The Princeton Tracking Benchmark dataset [
95] includes 100 videos covering many realistic cases, such as deformable objects, moving camera, different occlusion conditions, and a variety of clutter backgrounds. The GTs are manual annotations in the form of bounding-boxes drawn around the objects on each frame. One of the sequences (namely, sequence bear_front) is also included in the SBM-RGBD dataset [
33] and accompanied by 15 GT foreground masks.
The RGB-D Object Detection dataset [
17] includes four different sequences of indoor environments, acquired with a Kinect camera, that contain different demanding situations, such as color and depth camouflage or cast shadows. For each sequence, a hand-labeled ground truth is provided to test foreground/background segmentation algorithms. All the sequences, suitably subdivided and reorganized, are also included in the SBM-RGBD dataset [
33] and accompanied by more than 1100 GT foreground masks.
The RGB-D People dataset [
98] is devoted to evaluating people detection and tracking algorithms for robotics, interactive systems, and intelligent vehicles. It includes more than 3000 RGBD frames acquired in a university hall from three vertically mounted Kinect sensors. The data contains walking and standing persons seen from different orientations and with different levels of occlusions. Regarding the ground truth, all frames are annotated manually to contain bounding boxes in the 2D depth image space and the visibility status of subjects. Unfortunately, the GT foreground masks built and used in [
62] are not available.
The SBM-RGBD dataset [
33] is a publicly available benchmarking framework specifically designed to evaluate and compare scene background modeling methods for moving object detection on RGBD videos. It involves the most extensive RGBD video dataset ever made for this specific purpose and also includes videos coming from other datasets, namely, GSM [
32], MULTIVISION [
58], Princeton Tracking Benchmark [
95], RGB-D Object Detection dataset [
17], and UR Fall Detection Dataset [
106,
107]. The 33 videos acquired by Kinect cameras span seven categories, selected to include diverse scene background modeling challenges for moving object detection: illumination changes, color and depth camouflage, intermittent motion, out of sensor depth range, color and depth shadows, and bootstrapping. Depth images are already synchronized and registered with the corresponding color images by projecting the depth map onto the color image, allowing a color-depth pixel correspondence. For each sequence, pixels that have no color-depth correspondence (due to the difference in the color and depth cameras centers) are signaled in a binary Region-of-Interest (ROI) image and are excluded by the evaluation.

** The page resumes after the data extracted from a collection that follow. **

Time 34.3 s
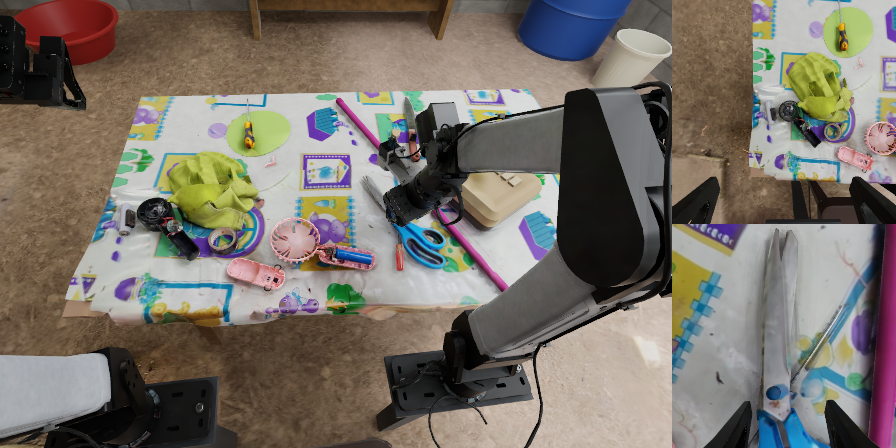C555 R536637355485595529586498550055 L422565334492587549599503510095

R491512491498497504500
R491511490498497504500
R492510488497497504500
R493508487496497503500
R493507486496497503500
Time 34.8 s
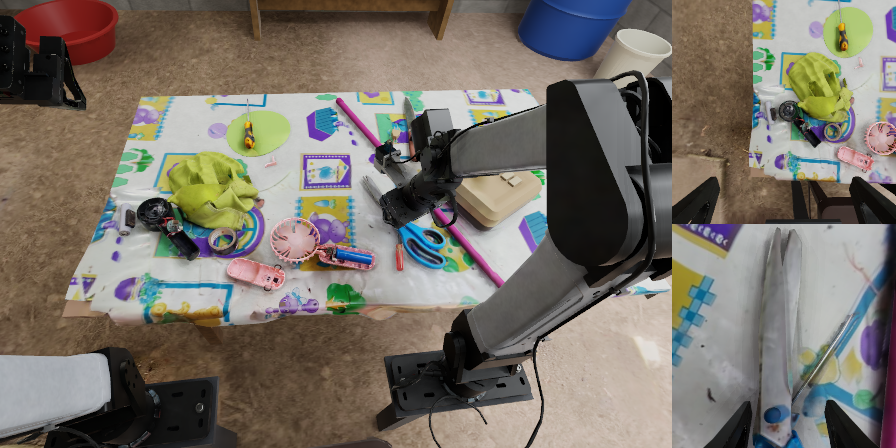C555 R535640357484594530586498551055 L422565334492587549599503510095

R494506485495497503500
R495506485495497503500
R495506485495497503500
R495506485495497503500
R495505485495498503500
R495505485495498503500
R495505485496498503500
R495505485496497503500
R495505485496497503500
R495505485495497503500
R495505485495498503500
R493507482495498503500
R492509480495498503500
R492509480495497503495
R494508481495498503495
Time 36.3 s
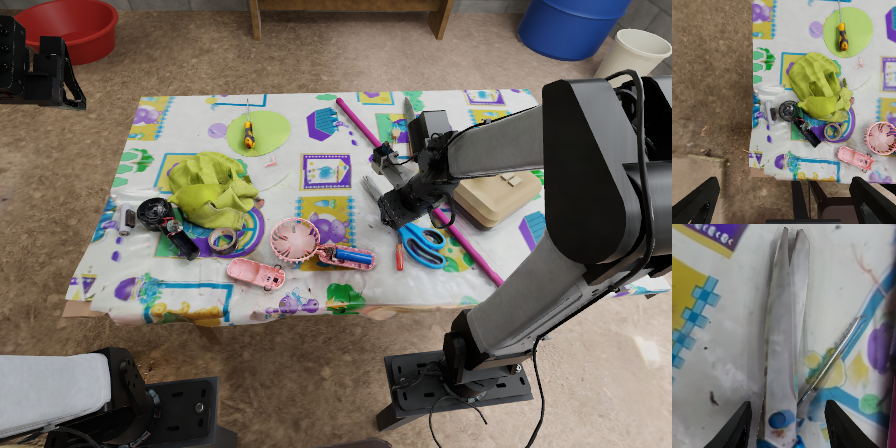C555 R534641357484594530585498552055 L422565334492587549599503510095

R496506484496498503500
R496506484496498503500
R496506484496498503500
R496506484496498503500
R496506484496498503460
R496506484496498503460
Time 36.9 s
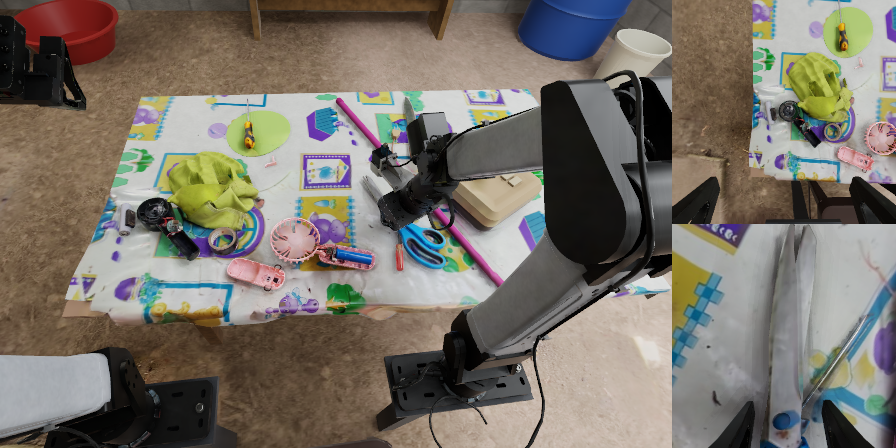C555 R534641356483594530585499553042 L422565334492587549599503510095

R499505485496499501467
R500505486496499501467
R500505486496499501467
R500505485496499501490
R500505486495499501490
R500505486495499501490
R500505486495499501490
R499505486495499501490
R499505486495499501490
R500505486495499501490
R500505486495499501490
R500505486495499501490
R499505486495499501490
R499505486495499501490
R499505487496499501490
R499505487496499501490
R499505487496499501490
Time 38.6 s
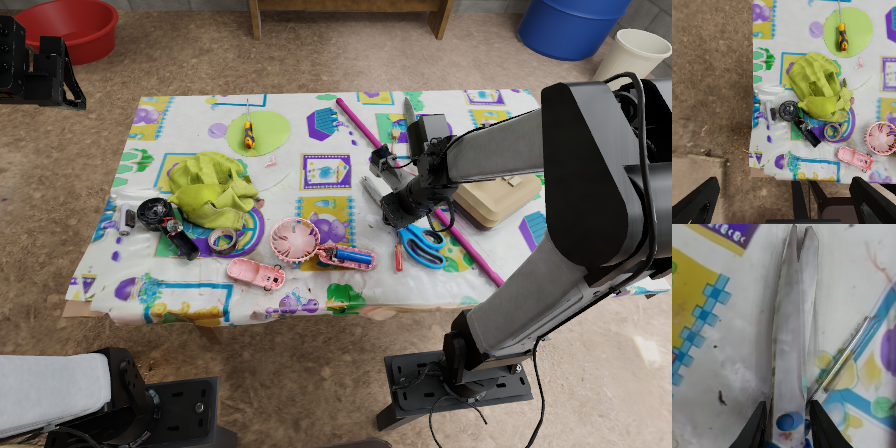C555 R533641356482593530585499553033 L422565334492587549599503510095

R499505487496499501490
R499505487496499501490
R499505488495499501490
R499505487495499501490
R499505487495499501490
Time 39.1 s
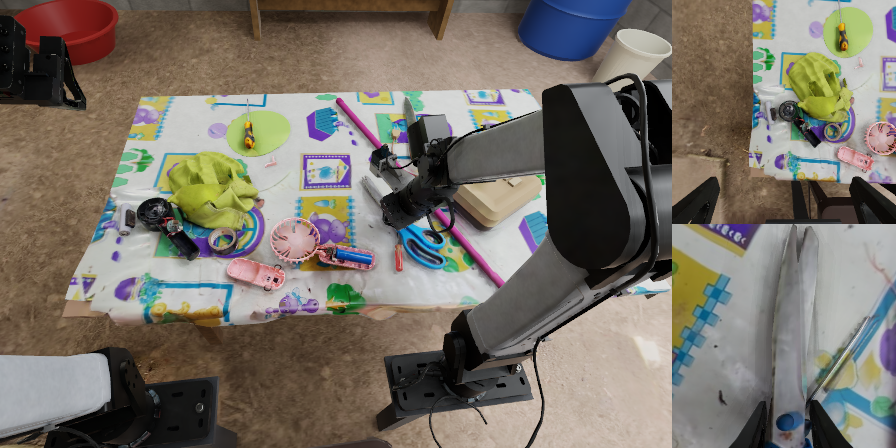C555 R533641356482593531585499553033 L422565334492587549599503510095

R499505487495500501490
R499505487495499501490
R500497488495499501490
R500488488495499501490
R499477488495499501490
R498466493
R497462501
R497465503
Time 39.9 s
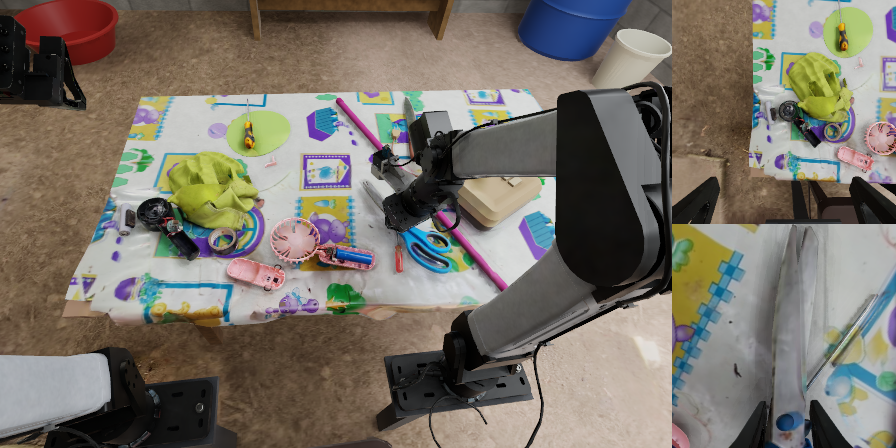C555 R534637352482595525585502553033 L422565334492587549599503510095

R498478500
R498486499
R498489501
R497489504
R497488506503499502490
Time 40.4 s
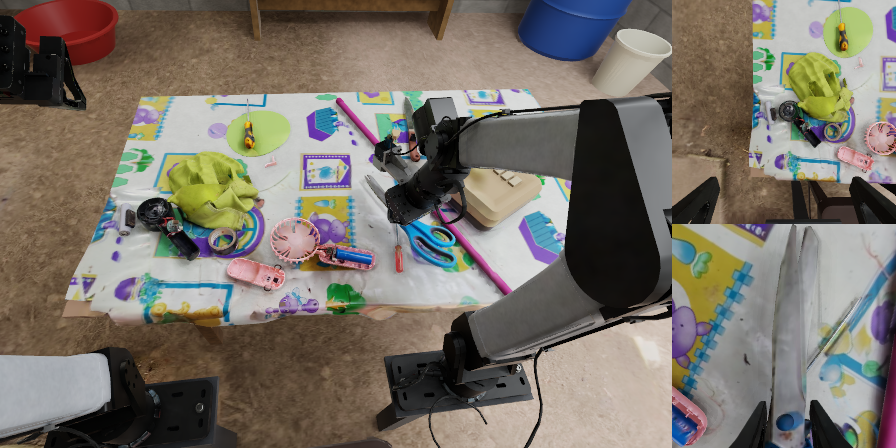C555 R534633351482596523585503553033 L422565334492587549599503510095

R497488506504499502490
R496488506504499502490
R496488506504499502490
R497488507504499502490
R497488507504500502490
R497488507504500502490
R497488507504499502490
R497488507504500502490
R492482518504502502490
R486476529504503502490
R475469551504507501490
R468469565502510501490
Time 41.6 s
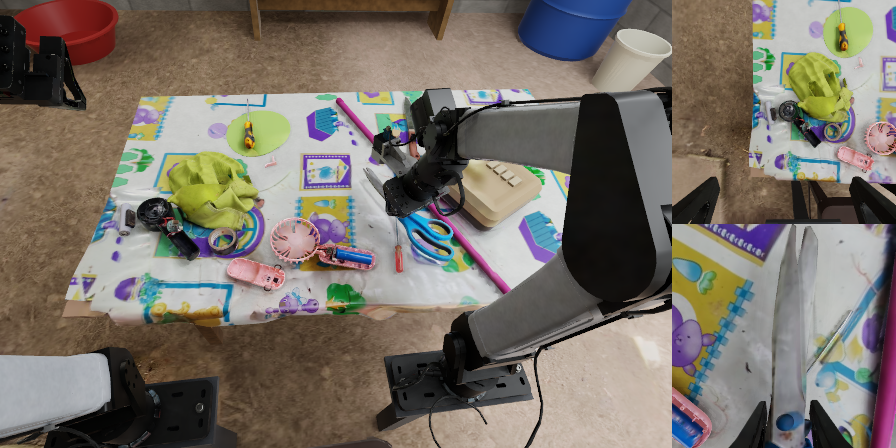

Other publicly available RGBD video datasets are worth mentioning, being equipped with pixel-wise GT foreground masks, which are devoted to specific applications. These include the BIWI RGBD-ID dataset [
108,
109] and the IPG dataset [
110,
111], targeted to people re-identification, and the VAP Trimodal People Segmentation Dataset [
74,
112], that contains videos captured by thermal, depth, and color sensors, devoted to human body segmentation.